Tumult Analytics’ privacy promise#
This topic guide outlines the “privacy promise” provided by Tumult Analytics,
along with its caveats. This guarantee is based on one of the core abstractions
of Tumult Analytics: Sessions
.
At a high level, a Session allows you to evaluate queries on private data in a way that satisfies differential privacy. When creating a Session, private data must first be loaded into it, along with a privacy budget. You can then evaluate queries on your private data, consuming at most the privacy budget provided at initialization time.
The privacy promise in more detail#
A Session
is initialized with:
one or more private data sources (data you wish to query in a differentially private way);
one or more public data sources (data that does not require privacy protection, but may be used as auxiliary input to your computation);
a privacy definition along with its associated privacy parameters (e.g. tutorials use PureDBBudget, corresponding to pure differential privacy, and Tumult Analytics also supports zero-concentrated differential privacy).
After initialization, the Session guarantees that the answers returned by
calling evaluate()
to evaluate queries
satisfy the corresponding privacy definition with respect to the private data,
using the specified parameters. For example, a Session initialized with
PureDPBudget(1)
provides \({\varepsilon}\)-differential privacy with
\({\varepsilon}=1\).
Subtlety 1: unit of protection#
In the simplest case, the privacy guarantee from a Session
prevents an attacker from learning whether one individual row was added or removed in each private dataset – the AddOneRow
protected change.
If the data of a single individual can span multiple rows in the same private dataset, then this individual is not covered by the privacy promise, only individual rows are.
If you know that a single individual can appear in at most k rows in an input dataset, you can load that dataset into a Session using a different value for the protected_change
parameter.
For example, using AddMaxRows(k)
will cause Tumult Analytics to hide the addition or removal of up to k rows at once from the corresponding private dataset, providing individual-level protection.
Other possible protected changes are also available, though they are typically only needed for advanced use cases.

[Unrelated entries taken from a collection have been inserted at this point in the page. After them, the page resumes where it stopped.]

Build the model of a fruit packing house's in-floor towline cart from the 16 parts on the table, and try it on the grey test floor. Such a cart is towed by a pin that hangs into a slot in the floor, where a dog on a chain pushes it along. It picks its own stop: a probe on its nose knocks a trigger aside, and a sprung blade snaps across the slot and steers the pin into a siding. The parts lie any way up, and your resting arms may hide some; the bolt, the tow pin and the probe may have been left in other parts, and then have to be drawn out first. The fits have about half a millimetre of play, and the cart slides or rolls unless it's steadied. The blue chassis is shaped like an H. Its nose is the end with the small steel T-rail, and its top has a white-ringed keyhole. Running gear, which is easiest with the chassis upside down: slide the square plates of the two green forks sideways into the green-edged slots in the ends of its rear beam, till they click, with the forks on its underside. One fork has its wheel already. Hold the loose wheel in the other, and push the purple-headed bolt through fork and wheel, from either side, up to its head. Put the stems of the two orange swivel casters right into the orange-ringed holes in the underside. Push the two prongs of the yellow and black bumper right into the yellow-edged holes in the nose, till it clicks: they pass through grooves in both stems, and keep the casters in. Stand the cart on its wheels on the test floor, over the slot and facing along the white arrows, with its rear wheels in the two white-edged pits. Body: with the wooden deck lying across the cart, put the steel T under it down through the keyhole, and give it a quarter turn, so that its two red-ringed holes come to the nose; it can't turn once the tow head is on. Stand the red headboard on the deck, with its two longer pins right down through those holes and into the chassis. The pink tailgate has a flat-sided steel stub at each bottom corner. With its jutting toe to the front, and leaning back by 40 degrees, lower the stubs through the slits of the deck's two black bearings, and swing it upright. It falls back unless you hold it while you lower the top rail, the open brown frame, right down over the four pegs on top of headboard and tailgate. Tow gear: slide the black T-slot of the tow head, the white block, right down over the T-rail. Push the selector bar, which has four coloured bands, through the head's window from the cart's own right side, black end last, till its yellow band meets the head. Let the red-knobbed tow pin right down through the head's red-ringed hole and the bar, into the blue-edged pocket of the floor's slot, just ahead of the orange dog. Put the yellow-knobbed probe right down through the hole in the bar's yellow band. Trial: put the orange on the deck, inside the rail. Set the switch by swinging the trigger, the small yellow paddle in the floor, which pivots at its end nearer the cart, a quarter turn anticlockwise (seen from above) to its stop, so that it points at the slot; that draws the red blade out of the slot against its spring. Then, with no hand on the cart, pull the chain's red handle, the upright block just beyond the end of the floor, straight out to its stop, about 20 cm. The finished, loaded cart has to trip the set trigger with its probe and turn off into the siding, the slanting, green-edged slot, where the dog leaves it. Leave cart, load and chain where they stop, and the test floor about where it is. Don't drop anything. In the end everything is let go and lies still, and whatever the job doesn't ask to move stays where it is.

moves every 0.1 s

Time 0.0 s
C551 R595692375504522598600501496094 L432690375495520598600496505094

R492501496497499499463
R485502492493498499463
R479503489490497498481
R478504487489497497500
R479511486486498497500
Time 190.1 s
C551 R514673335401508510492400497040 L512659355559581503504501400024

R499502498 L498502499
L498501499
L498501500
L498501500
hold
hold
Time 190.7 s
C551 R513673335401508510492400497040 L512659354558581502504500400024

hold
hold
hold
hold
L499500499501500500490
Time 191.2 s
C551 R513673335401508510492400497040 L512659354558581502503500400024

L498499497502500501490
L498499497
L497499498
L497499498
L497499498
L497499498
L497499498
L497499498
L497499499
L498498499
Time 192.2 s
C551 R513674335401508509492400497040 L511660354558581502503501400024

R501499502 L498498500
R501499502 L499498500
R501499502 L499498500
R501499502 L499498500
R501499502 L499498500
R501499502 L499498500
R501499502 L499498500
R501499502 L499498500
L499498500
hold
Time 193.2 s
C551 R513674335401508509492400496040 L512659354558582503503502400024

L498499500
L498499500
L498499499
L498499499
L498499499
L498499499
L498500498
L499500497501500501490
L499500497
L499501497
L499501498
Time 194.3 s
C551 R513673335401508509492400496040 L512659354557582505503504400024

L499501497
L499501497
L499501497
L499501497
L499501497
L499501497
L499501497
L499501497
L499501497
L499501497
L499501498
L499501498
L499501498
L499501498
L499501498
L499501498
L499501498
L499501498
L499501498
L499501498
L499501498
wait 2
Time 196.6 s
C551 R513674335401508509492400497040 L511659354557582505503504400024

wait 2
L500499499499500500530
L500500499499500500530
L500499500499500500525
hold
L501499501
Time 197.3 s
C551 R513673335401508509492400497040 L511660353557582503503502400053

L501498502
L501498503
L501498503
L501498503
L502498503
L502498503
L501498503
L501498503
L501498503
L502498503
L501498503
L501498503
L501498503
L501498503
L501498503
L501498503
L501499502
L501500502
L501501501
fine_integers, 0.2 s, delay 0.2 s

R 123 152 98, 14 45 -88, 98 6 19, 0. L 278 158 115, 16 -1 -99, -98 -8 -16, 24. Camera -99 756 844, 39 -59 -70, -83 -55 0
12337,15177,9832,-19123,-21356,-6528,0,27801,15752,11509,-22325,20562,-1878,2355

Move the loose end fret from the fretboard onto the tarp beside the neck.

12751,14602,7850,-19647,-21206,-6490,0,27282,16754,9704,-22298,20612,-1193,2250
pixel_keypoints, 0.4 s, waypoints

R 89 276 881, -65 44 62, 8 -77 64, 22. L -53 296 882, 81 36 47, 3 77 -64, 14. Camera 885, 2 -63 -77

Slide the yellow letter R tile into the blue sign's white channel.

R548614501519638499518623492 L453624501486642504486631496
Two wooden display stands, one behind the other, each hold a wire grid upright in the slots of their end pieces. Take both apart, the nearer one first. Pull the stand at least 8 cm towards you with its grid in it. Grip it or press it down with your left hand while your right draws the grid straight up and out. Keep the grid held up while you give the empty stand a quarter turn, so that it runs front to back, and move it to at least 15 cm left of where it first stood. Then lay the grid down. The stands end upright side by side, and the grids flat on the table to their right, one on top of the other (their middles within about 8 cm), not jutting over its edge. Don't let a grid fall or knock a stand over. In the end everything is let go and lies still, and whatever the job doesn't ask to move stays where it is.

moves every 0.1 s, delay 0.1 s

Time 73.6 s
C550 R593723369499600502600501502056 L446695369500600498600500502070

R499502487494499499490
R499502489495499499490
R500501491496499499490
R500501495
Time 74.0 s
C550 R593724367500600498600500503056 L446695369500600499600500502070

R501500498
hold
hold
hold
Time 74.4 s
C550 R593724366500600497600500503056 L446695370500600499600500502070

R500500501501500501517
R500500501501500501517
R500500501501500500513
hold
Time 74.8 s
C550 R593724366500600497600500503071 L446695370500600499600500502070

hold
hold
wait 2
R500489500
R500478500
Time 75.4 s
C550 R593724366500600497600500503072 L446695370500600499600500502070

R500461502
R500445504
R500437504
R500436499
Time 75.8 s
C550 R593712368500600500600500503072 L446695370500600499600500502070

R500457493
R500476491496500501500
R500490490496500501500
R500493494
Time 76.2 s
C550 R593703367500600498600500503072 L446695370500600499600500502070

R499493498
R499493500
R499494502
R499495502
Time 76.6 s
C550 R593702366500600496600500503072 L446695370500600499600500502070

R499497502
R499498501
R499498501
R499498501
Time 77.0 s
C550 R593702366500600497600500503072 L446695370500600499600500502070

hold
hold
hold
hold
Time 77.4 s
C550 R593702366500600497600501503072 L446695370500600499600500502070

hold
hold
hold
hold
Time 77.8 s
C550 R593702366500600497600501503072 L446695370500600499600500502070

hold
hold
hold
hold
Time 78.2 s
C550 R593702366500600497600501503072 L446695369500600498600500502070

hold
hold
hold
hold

Because the privacy of individuals depends on how often they appear in a dataset, you should be careful of what kind of pre-processing is done to the private data before loading it into a Session. If you start from a DataFrame where each individual appears in a single record, but this property stops being true before the data is loaded into a Session, then you might not get the expected privacy guarantees.
Subtlety 2: covered inputs & outputs#
A Session only provides guarantees on the private datasets, and this guarantee
only covers data returned by evaluate
calls. Use of the private data in any
other way is not protected by the Session.
This means that you should not directly use private data; instead, you
should only access it indirectly by executing
evaluate()
on well-specified queries. In
particular, public sources and parameters like groupby
information or
clamping bounds are not protected. They can reveal private information if the
private data is used directly to determine them.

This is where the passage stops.